Oh, 105. How I adore parts of it, and feel kind of like I’m going to throw up by others. It’s Brian’s loft, it’s morning, and there’s a giant and very hairy leg. Niiice. Every time that I think of this episode, there are two things that come immediately to mind, and one of them is the giant hairy leg of doom. Not such a great scene opener, IMO. But barring that, I think the point was to contrast to the Morning After(because you know that’s how the little sap Justin thinks of it. * grins *) that Brian and Justin had. First difference: the trick rolls towards Brian and Brian rolls away. None of that pansy ass cuddling for Brian this morning, kthnx. Secondly, their conversation pretty much goes like this: Brian: Who the fuck are you? Random Trick # 8997: I’m the guy you fucked last night. Brian: Oh, yeah. Were you any good? RT: * glares * Throughout this little display of morning after etiquette, there has been knocking on the door. Brian finally gets up to answer it, and tells his trick to leave. He opens the door, and lo and behold, it’s kerchiefed!Linds with Gus. Brian immediately grabs Gus, and okay, let me just say that it is very hard to dislike a man who turns into a puddle at the sight of his son. But I’m sure that before this ep is over, I’ll manage it. :) RT sees Gus, and immediately starts cooing and being all googly. Brian gives him his best WTF stare, and the guy straightens up and becomes all manly again. “We’ll do this again.” Yeah. You keep thinking that, sweetheart.
Linds tells Brian that if he would just try to get along with Melanie, he could come visit and see Gus. Brian: I don’t wanna, and you can’t make me. What? That is about the gist of it, promise. Linds tries to bribe him with dinner, and it kind of works, though Brian does make mention of the fact that the reason Mel hates him is because she thinks Linds loves Brian more than her…and she’s right. Lindsay’s deer in headlights look confirms it. Well, shit. I’d be a little pissed off too if that were the case.

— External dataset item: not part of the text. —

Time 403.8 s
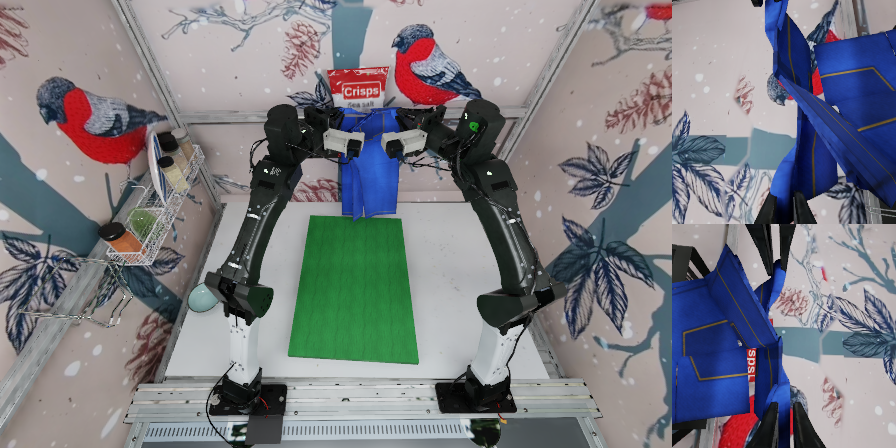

Meanwhile, a the Big Q, Mikey needs help with inventory. Tracey generously offers to help out, and Fat Marley teases them. In this one case I have to agree with her. You know Tracey only said she’d help because she thought that if the two of them were alone, things might get hot and heavy in the clothing department. Too bad for her Mikey’s gay, gay, gay.

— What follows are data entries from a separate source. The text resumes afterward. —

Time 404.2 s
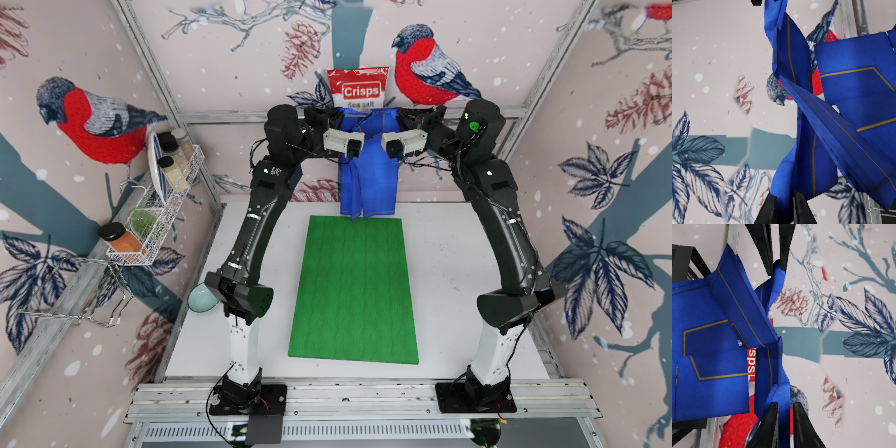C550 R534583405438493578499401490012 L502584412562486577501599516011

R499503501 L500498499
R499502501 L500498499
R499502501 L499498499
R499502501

Speaking of gay, Jen does the dumbest thing in regards to Justin’s sexuality and takes him to see a shrink. Yeah, Jen, because it’s all mental. She thinks that he’s too young to know what he wants. I’m thinking that no one did this to her because she was straight. No one told her she was too young to know that. Because that is normal. * scoffs * Justin’s reply? “ I like dick. I want to get fucked by dick. I want to suck dick. I like sucking dick; * smug little smile as he remembers what a good time he had in Mikey’s room * and I’m good at it, too.” I think Brian would agree, sugar. I’ve said it before and I’ll say it again: I. Love. This. Kid. Jennifer is speechless, and so is the shrink, which kind of makes me roll my eyes. I’m sure she’s heard worse than that. She’s a shrink.

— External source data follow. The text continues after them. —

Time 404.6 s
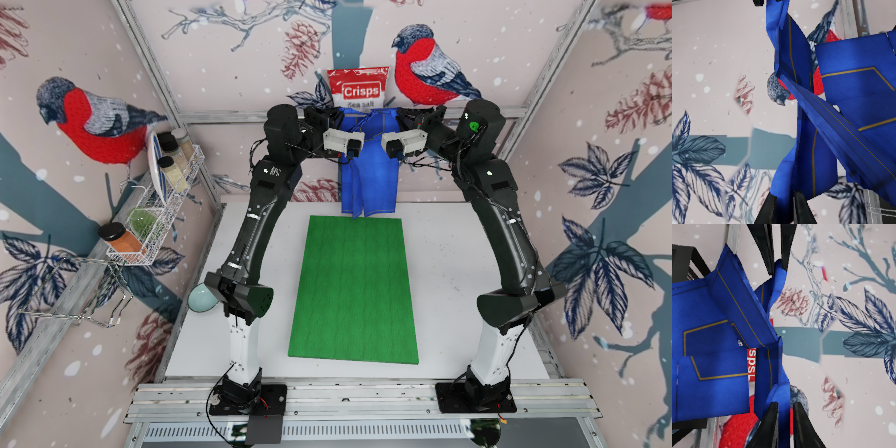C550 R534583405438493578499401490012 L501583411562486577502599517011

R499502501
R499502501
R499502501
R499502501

Back to Brian, who is now at work and pitching to a client who is less than interested. His name is Telson, and I think that he sells tires. If I sold tires, I’d want Brian to make them sexy. What? I would. Unless I was Michelin, because their marshmallow guy is cool. Telson, however, does not want his tires to be sexified by Brian. Brian knows that this guy is shopping around for ideas, and then he will bring the best ideas to the company he chooses. Boss man tells Brian that it better be them, then, and storms out. This annoys Brian enough to bitch about it at the diner, in between bouts of mocking Ted. Mikey makes sympathetic noises and the rest of the guys don’t care. Deb asks the boys what their plans are for the evening. Ted admits that he is done with the clubs and bars after his brush with death. Emmett knows he’ll be back, and sooner rather than later. Mikey admits to having to be at the Big Q for inventory with Tracey, and both Emmett and Brian give him shit for leading her on. I think Brian needs to shut up until he stops leading Mikey through the nose. Pot, kettle, and all that. Brian gives Emmett a friendly smack, and Em says, “Don’t touch me.” Brian and I laugh.
At the Big Q, lovingly known in some quarters as the crap emporium, Tracey tries flirting with Mike (because it’s Mike to the people at work, Mikey to Brian and Michael to everyone else. I guess Mike = straight, huh?), and even gets him to reveal what a horrible geek he is. But when she tries to make the flirting more physical, Mikey freaks and in his haste to get away from her, falls off of a ladder. Yep, Mikey is smooth.
Woody’s, and a shirtless Justin asks Brian to buy him a beer. Brian declines, and Justin gets a little pouty, then starts talking about his fun time in shrinkland. Brian doesn’t care. Justin asks what his parents did when they found out, and Brian admits that he never told them. Then he spots his fun for the night–or at least the first round of it-and leaves Justin to ponder what he was just told. As Justin is pondering, Daphne runs up to him, apologizing profusely. Justin’s all, “Wha?” so Daph points. There at the entrance to Woody’s is Jennifer, and Justin does the usual and runs. I wonder where he’s going…no, I really don’t. Brian is leaving with the man he’s going to fuck tonight and Telson, who happens to be cruising as well, sees and is appreciative.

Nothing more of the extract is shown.